A typical situation in which you might use task queues or tasklets is
to manage hardware that cannot generate interrupts but still allows
blocking read. You need to poll the device, while taking care not to
burden the CPU with unnecessary operations. Waking the reading
process at fixed time intervals (for example, using
current->timeout
) isn’t a suitable approach,
because each poll would require two context switches (one to run the
polling code in the reading process, and one to return to a process
that has real work to do), and often a suitable polling mechanism can
be implemented only outside of a process’s context.
A similar problem is giving timely input to a simple hardware device. For example, you might need to feed steps to a stepper motor that is directly connected to the parallel port—the motor needs to be moved by single steps on a timely basis. In this case, the controlling process talks to your device driver to dispatch a movement, but the actual movement should be performed step by step at regular intervals after returning from write.
The preferred way to perform such floating operations quickly is to register a task for later execution. The kernel supports task queues, where tasks accumulate to be “consumed” when the queue is run. You can declare your own task queue and trigger it at will, or you can register your tasks in predefined queues, which are run (triggered) by the kernel itself.
This section first describes task queues, then introduces predefined task queues, which provide a good start for some interesting tests (and hang the computer if something goes wrong), and finally introduces how to run your own task queues. Following that, we look at the new tasklet interface, which supersedes task queues in many situations in the 2.4 kernel.

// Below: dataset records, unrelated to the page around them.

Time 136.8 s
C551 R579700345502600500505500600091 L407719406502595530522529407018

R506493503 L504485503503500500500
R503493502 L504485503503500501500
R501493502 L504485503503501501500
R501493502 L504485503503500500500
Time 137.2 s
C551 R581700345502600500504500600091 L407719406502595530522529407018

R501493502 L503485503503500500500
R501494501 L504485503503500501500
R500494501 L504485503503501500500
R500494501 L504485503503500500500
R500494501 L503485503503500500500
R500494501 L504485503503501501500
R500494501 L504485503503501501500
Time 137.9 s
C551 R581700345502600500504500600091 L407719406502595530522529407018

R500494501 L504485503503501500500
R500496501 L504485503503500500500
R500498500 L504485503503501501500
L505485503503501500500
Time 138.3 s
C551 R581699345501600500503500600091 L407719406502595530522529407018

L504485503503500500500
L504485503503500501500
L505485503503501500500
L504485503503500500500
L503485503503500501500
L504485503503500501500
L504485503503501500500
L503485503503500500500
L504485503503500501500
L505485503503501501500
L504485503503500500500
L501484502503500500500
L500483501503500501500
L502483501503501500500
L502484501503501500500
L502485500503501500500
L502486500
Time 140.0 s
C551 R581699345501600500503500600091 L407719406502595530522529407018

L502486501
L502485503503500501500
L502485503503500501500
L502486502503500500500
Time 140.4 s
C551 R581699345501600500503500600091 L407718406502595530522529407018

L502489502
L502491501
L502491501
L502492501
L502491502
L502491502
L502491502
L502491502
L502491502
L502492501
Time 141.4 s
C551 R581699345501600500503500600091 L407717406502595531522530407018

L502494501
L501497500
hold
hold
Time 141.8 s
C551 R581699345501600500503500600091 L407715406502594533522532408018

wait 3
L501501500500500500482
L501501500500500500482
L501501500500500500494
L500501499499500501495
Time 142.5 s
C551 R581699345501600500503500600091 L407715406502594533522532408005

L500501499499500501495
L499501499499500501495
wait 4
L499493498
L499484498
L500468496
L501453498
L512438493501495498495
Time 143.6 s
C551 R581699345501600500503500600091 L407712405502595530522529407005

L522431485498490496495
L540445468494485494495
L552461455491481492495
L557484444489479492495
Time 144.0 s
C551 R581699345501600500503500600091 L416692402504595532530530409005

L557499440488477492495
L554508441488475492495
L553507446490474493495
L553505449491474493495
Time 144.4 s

A task queue is a list of tasks, each task being represented by a
function pointer and an argument. When a task is run, it receives a
single void *
argument and returns
void
. The pointer argument can be used to pass
along a data structure to the routine, or it can be ignored. The
queue itself is a list of structures (the tasks) that are owned by the
kernel module declaring and queueing them. The module is completely
responsible for allocating and deallocating the structures, and static
structures are commonly used for this purpose.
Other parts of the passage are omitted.